Były rektor Śląskiej Akademii Medycznej jest winien wielomilionowej niegospodarności na szkodę tej uczelni - uznał Sąd Okręgowy w Katowicach. Prof. Tadeusz Wilczok został skazany na rok więzienia w zawieszeniu na dwa lata. Jego adwokat zapowiedział już apelację.

Sąd zdecydował również, że prof. Wilczok ma zapłacić 20 tys. zł grzywny. Zobowiązał go ponadto do częściowego naprawiania szkody - w kwocie 500 tys. zł. Uniewinnione zostały dwie osoby, które razem z Wilczokiem zasiadły na ławie oskarżonych: wieloletni dyrektor administracyjny uczelni Adam S. i Stefania B., która pełniła funkcję kwestora. Wyrok nie jest prawomocny. Apelacji - poza obrońcą Wilczoka - nie wyklucza także prokuratura.

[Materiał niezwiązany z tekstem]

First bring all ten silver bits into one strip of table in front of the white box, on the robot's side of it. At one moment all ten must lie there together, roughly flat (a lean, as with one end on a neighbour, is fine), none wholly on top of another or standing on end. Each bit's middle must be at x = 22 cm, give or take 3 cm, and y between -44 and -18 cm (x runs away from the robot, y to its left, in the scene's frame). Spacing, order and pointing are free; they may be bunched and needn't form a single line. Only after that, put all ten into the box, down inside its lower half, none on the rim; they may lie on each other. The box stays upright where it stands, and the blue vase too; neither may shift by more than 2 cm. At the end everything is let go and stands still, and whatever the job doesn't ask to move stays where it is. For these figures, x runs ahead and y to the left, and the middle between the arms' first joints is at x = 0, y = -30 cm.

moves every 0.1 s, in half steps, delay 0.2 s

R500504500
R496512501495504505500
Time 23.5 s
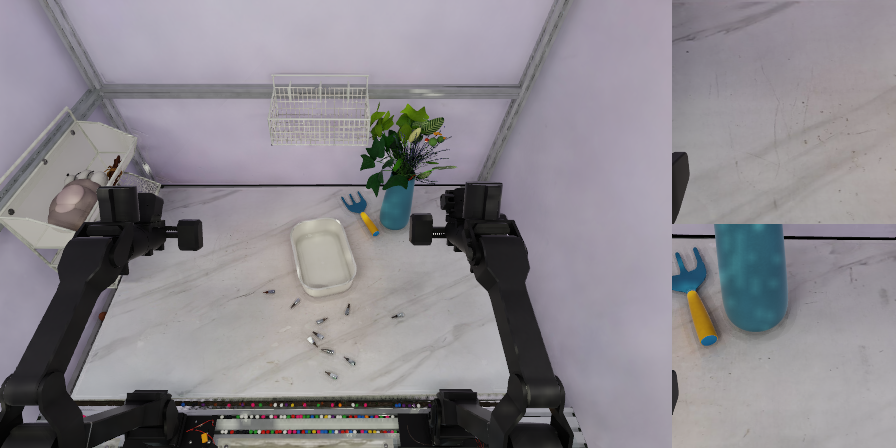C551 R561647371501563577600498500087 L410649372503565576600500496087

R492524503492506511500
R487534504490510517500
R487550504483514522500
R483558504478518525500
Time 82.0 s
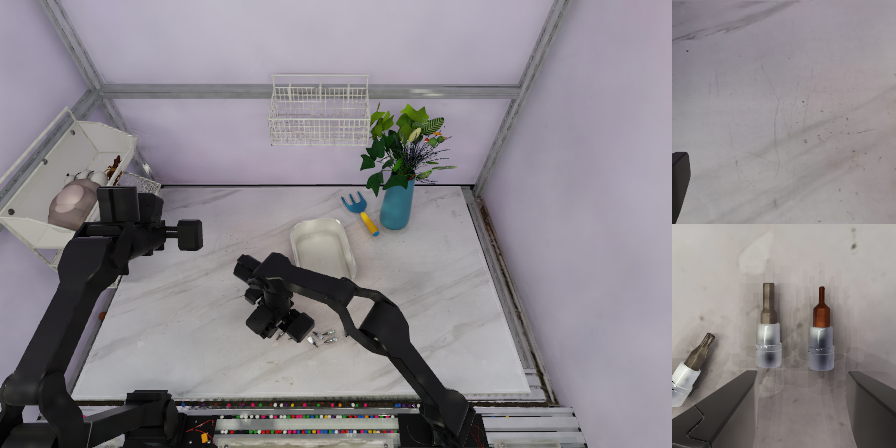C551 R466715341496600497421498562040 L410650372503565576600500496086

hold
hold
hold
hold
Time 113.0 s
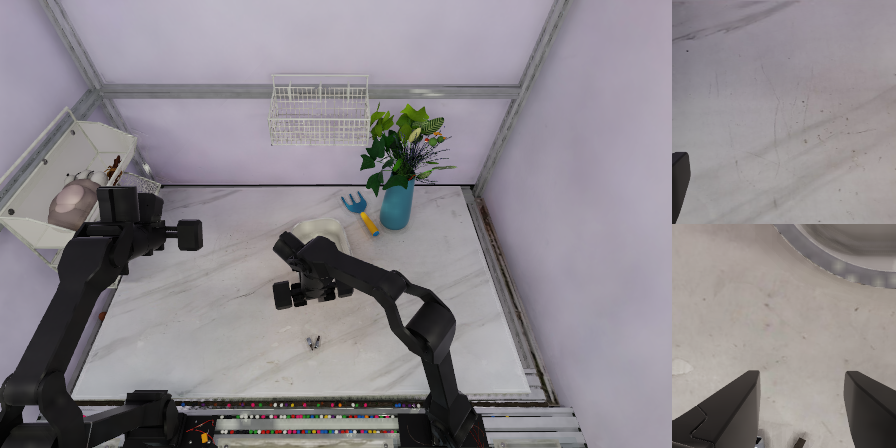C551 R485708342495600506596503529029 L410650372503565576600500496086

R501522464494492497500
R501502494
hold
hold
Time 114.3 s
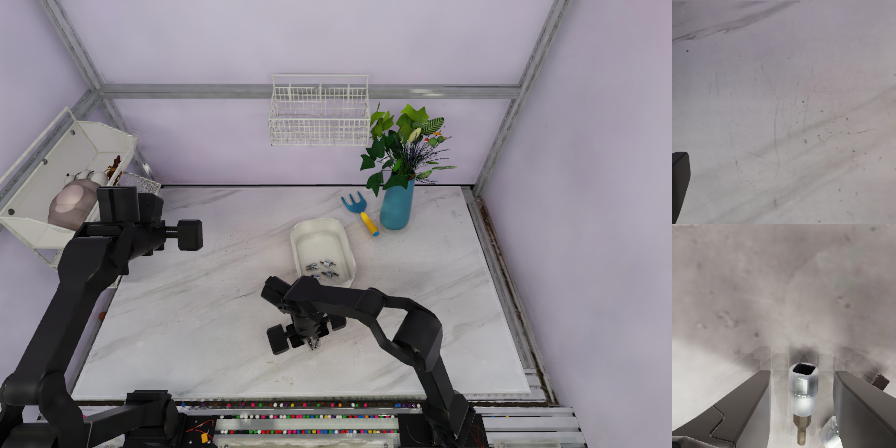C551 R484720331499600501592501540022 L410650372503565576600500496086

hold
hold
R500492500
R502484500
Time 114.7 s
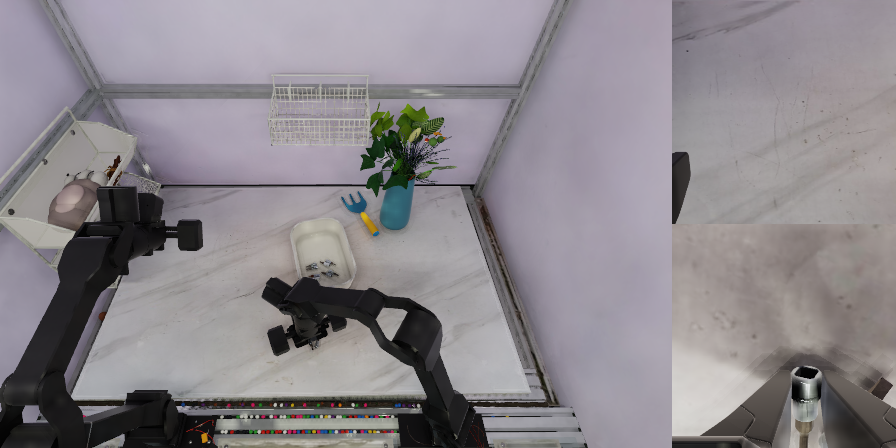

Akt oskarżenia w tej sprawie katowicka prokuratura skierowała pod koniec 2008 roku. Proces rozpoczął się w październiku 2009 roku. W poniedziałek sędzia Katarzyna Smołka przez półtorej godziny odczytywała wyrok i motywy orzeczenia. Przypomniała, że Wilczok był zarówno rektorem, jak i przewodniczącym senatu uczelni. Zgodnie z przepisami Ustawy o szkolnictwie wyższym był zobowiązany do zajmowania się sprawami majątkowymi Akademii.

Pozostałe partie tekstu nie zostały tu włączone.